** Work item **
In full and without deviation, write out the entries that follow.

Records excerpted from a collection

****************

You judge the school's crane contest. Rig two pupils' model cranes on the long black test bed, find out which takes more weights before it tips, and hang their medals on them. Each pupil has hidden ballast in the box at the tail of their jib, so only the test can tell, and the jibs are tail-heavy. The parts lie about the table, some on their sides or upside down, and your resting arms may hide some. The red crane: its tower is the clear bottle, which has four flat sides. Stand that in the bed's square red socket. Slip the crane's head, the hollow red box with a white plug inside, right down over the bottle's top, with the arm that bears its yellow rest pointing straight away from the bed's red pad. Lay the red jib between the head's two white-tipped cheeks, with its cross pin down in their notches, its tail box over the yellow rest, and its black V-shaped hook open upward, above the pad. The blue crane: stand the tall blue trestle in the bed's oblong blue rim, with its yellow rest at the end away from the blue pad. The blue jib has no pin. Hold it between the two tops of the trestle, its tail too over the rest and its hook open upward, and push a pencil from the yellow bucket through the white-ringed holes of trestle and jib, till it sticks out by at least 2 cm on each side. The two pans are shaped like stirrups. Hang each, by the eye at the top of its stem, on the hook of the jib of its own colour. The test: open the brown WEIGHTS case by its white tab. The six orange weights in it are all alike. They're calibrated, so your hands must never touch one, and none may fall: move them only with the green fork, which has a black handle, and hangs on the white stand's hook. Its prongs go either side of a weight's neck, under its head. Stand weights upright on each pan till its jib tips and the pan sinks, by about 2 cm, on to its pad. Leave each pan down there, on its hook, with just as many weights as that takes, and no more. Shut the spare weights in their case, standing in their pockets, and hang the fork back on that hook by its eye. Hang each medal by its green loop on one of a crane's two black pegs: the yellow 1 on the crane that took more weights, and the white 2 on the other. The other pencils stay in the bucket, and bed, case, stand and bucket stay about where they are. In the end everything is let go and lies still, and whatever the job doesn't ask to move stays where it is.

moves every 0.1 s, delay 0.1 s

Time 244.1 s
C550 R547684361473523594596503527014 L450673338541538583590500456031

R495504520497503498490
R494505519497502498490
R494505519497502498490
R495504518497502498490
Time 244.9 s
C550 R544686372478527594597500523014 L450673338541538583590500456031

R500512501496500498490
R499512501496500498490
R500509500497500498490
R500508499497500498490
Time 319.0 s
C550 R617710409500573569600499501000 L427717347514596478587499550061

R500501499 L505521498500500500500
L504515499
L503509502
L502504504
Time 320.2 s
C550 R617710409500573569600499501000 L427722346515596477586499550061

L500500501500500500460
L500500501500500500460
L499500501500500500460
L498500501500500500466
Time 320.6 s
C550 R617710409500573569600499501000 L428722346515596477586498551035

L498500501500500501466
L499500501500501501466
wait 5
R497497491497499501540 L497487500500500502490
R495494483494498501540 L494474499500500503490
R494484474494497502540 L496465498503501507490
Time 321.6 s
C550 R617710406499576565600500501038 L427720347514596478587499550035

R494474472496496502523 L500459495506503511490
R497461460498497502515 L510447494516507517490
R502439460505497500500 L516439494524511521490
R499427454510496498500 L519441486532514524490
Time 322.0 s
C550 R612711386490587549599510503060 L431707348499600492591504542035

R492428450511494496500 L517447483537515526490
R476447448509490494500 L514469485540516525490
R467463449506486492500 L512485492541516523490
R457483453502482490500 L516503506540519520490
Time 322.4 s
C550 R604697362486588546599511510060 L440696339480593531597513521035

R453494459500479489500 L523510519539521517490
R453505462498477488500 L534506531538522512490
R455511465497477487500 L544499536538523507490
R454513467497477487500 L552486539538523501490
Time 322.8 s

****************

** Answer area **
You judge the school's crane contest. Rig two pupils' model cranes on the long black test bed, find out which takes more weights before it tips, and hang their medals on them. Each pupil has hidden ballast in the box at the tail of their jib, so only the test can tell, and the jibs are tail-heavy. The parts lie about the table, some on their sides or upside down, and your resting arms may hide some. The red crane: its tower is the clear bottle, which has four flat sides. Stand that in the bed's square red socket. Slip the crane's head, the hollow red box with a white plug inside, right down over the bottle's top, with the arm that bears its yellow rest pointing straight away from the bed's red pad. Lay the red jib between the head's two white-tipped cheeks, with its cross pin down in their notches, its tail box over the yellow rest, and its black V-shaped hook open upward, above the pad. The blue crane: stand the tall blue trestle in the bed's oblong blue rim, with its yellow rest at the end away from the blue pad. The blue jib has no pin. Hold it between the two tops of the trestle, its tail too over the rest and its hook open upward, and push a pencil from the yellow bucket through the white-ringed holes of trestle and jib, till it sticks out by at least 2 cm on each side. The two pans are shaped like stirrups. Hang each, by the eye at the top of its stem, on the hook of the jib of its own colour. The test: open the brown WEIGHTS case by its white tab. The six orange weights in it are all alike. They're calibrated, so your hands must never touch one, and none may fall: move them only with the green fork, which has a black handle, and hangs on the white stand's hook. Its prongs go either side of a weight's neck, under its head. Stand weights upright on each pan till its jib tips and the pan sinks, by about 2 cm, on to its pad. Leave each pan down there, on its hook, with just as many weights as that takes, and no more. Shut the spare weights in their case, standing in their pockets, and hang the fork back on that hook by its eye. Hang each medal by its green loop on one of a crane's two black pegs: the yellow 1 on the crane that took more weights, and the white 2 on the other. The other pencils stay in the bucket, and bed, case, stand and bucket stay about where they are. In the end everything is let go and lies still, and whatever the job doesn't ask to move stays where it is.

moves every 0.1 s, delay 0.1 s

Time 244.1 s
C550 R547684361473523594596503527014 L450673338541538583590500456031

R495504520497503498490
R494505519497502498490
R494505519497502498490
R495504518497502498490
Time 244.9 s
C550 R544686372478527594597500523014 L450673338541538583590500456031

R500512501496500498490
R499512501496500498490
R500509500497500498490
R500508499497500498490
Time 319.0 s
C550 R617710409500573569600499501000 L427717347514596478587499550061

R500501499 L505521498500500500500
L504515499
L503509502
L502504504
Time 320.2 s
C550 R617710409500573569600499501000 L427722346515596477586499550061

L500500501500500500460
L500500501500500500460
L499500501500500500460
L498500501500500500466
Time 320.6 s
C550 R617710409500573569600499501000 L428722346515596477586498551035

L498500501500500501466
L499500501500501501466
wait 5
R497497491497499501540 L497487500500500502490
R495494483494498501540 L494474499500500503490
R494484474494497502540 L496465498503501507490
Time 321.6 s
C550 R617710406499576565600500501038 L427720347514596478587499550035

R494474472496496502523 L500459495506503511490
R497461460498497502515 L510447494516507517490
R502439460505497500500 L516439494524511521490
R499427454510496498500 L519441486532514524490
Time 322.0 s
C550 R612711386490587549599510503060 L431707348499600492591504542035

R492428450511494496500 L517447483537515526490
R476447448509490494500 L514469485540516525490
R467463449506486492500 L512485492541516523490
R457483453502482490500 L516503506540519520490
Time 322.4 s
C550 R604697362486588546599511510060 L440696339480593531597513521035

R453494459500479489500 L523510519539521517490
R453505462498477488500 L534506531538522512490
R455511465497477487500 L544499536538523507490
R454513467497477487500 L552486539538523501490
Time 322.8 s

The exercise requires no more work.